The UK has been broken country for more than 50 years and has a political class that has stripped its carcass completely bare.

There is nothing left to sell worth buying anymore and this includes the ramshackle legacy National Health Service. Its profitable bits were hived off years ago.

All that remains is real estate and the common law legal system that enshrines property rights. UK housing is now an international store of wealth and capital.

If anyone wants to see where this is heading I suggest watching a few Youtube videos made by former Citibank trader and economist Gary Stevenson.

Historygirl91 · 04/04/2024 11:49

Not sure why some pp are saying £1k a month is a lot? It seems to be the going rate now. My hometown is a run down seaside town, and my sister is now paying £800 for a two bed house. It’s absolutely shocking.

SurprisedWithAHorse · 04/04/2024 12:04

Historygirl91 · 04/04/2024 11:49

Not sure why some pp are saying £1k a month is a lot? It seems to be the going rate now. My hometown is a run down seaside town, and my sister is now paying £800 for a two bed house. It’s absolutely shocking.
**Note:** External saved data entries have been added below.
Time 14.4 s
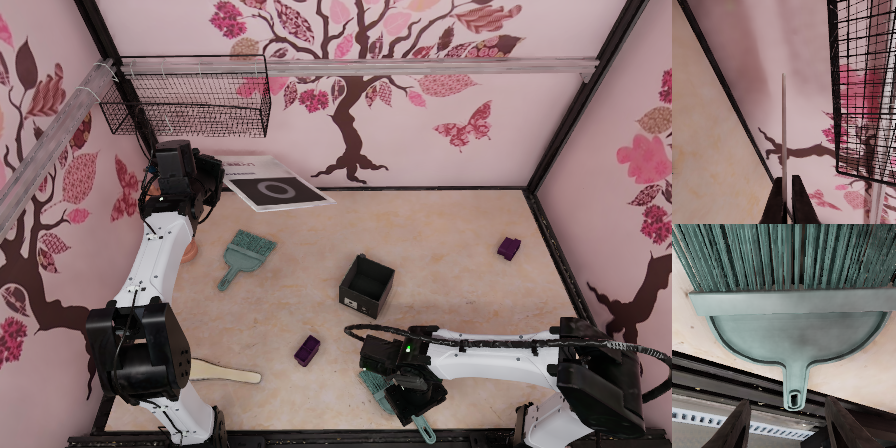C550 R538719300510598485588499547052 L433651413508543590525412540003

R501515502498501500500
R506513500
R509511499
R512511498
It can be the going rate and still be entirely out of proportion with salaries.

Statice · 04/04/2024 15:34

If anyone wants to see where this is heading I suggest watching a few Youtube videos made by former Citibank trader and economist Gary Stevenson.
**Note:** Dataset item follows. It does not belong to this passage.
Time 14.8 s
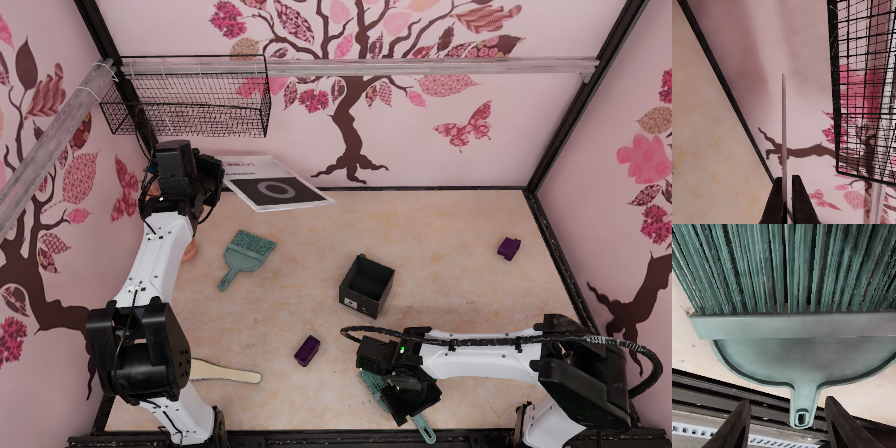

He is v good. I find his videos informative, although the future he paints - and what we are already seeing happening, living standards dropping for all bar the wealthy - for the majority of us makes it scary viewing albeit necessary to know.
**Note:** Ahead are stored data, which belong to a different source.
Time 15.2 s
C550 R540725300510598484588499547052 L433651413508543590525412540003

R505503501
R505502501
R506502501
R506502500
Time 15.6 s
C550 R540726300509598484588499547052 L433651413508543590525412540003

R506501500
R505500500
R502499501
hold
Princessandthepea0 · 04/04/2024 17:11

Thegreatprocrastinator001 · 04/04/2024 00:16

I don't know how we as a nation have tolerated our standard of living gradually being eroded. We are on professional (public sector so not huge) wages but still struggle to pay everything and keep paying for our 2 teens' stuff, but even outside the home things have gone to shit. You risk your car by driving down our city roads with all the potholes (my parents actually broke their manifold!), there's rubbish everywhere, with bin collection erratic at best. People don't bother to report many crimes because police are to stretched for victims to even get through to them, let alone for them to investigate anything less than rape or murder. Schools, social care and NHS are buckling along with the rest of the criminal.justice system. People are working themselves to the bone just to make ends meet. Give us the Scandinavian model, and do away with following America or China. I'd rather pay high taxes that I can afford alongside a better quality of life. Our politicians cream off profit from big and dodgy contracts and handshakes with lobbyists for their own benefits, not ours. This is not democracy and we don't want it. No wonder they've introduced the need for photo ID at the polling station - a great way to filter out the less wealthy voters who don't have photo ID. It's very depressing

Not enough people work here to follow the Scandinavian model. That would mean everyone paying higher taxes. No capping themselves to 16 hours and getting state help etc. Everyone pulling their weight. No enough are right now.

Reugny · 04/04/2024 17:18

Princessandthepea0 · 04/04/2024 17:11

Not enough people work here to follow the Scandinavian model. That would mean everyone paying higher taxes. No capping themselves to 16 hours and getting state help etc. Everyone pulling their weight. No enough are right now.

Thing is you would get state help but it would not be monetary.

Princessandthepea0 · 04/04/2024 17:28

Reugny · 04/04/2024 17:18

Thing is you would get state help but it would not be monetary.

Yes but the issue is: we have a significant part of the population who are not economically active or do the bare minimum. It’s not an easy unpick. It would mean the basic rate of tax should be about 30%. Wages would have to be comparable, companies would have to change, etc, etc. Everyone pays a fair share and the tax pyramid is wider instead or relying on the ever dwindling higher PAYE earners.